יָצָא מִיבְּעֵי לֵיהּ! הָכִי קָאָמַר: לְפִיכָךְ בִּשְׁעַת אִיסּוּר הַבָּמוֹת – הֶעֱלָה עַל הַסֶּלַע אוֹ עַל הָאֶבֶן, חַיָּיב.
La Guemara remet en question la formulation de la baraita : Si la baraita faisait référence au fait d’offrir pendant une période où l’usage des autels privés est permis, elle aurait dû conclure : Celui qui a offert à l’extérieur sur un rocher ou sur une pierre s’est acquitté de son obligation. Pourquoi dit-elle au contraire qu’il est passible ? La Guemara explique : Voici ce que la baraitadit : Puisqu’il n’y a pas d’exigence d’un autel spécialement érigé pendant une période où les autels privés sont permis, par conséquent, pendant une période où l’usage des autels privés est interdit, celui qui offre à l’extérieur sur un rocher ou sur une pierre est passible.
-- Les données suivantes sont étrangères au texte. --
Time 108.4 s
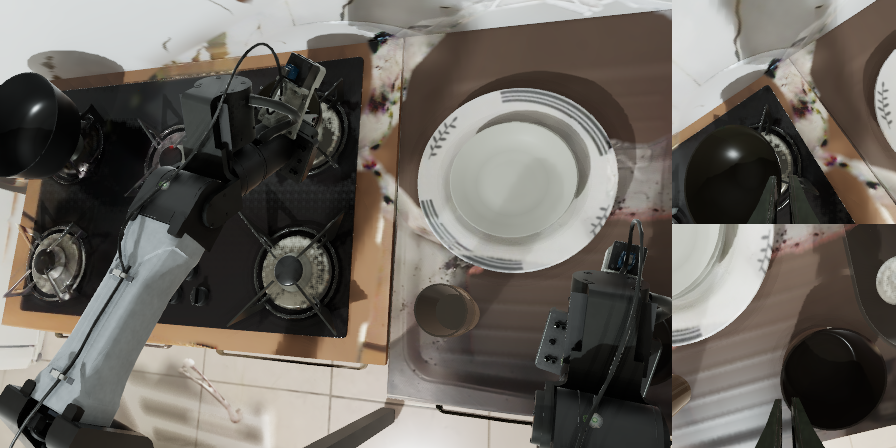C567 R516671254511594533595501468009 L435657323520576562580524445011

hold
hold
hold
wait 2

בָּעֵי רַבִּי יוֹסֵי בְּרַבִּי חֲנִינָא: קֶרֶן וְכֶבֶשׁ וִיסוֹד וְרִיבּוּעַ – מַהוּ שֶׁיְּעַכְּבוּ בְּבָמָה?
Rabbi Yosei, fils de Rabbi Ḥanina, soulève un dilemme : Les éléments indispensables concernant l’autel dans le Temple sont le coin, la rampe menant à l’autel, la base de l’autel, et la forme carrée. Quelle est la halakha concernant la question de savoir s’ils sont également indispensables à la validité d’un autel privé pendant une période où il est permis d’utiliser des autels privés ?
אֲמַר לֵיהּ רַבִּי יִרְמְיָה, תַּנְיָא: קֶרֶן וְכֶבֶשׁ וְרִיבּוּעַ וִיסוֹד – מְעַכְּבִין בְּבָמָה גְּדוֹלָה, וְאֵין מְעַכְּבִין בְּבָמָה קְטַנָּה.
Rabbi Yirmeya lui dit : Il est enseigné dans une baraita : Le coin, la rampe, la base, et la forme carrée sont tous indispensables à la validité d’un grand autel public, mais ne sont pas indispensables à la validité d’un petit autel privé.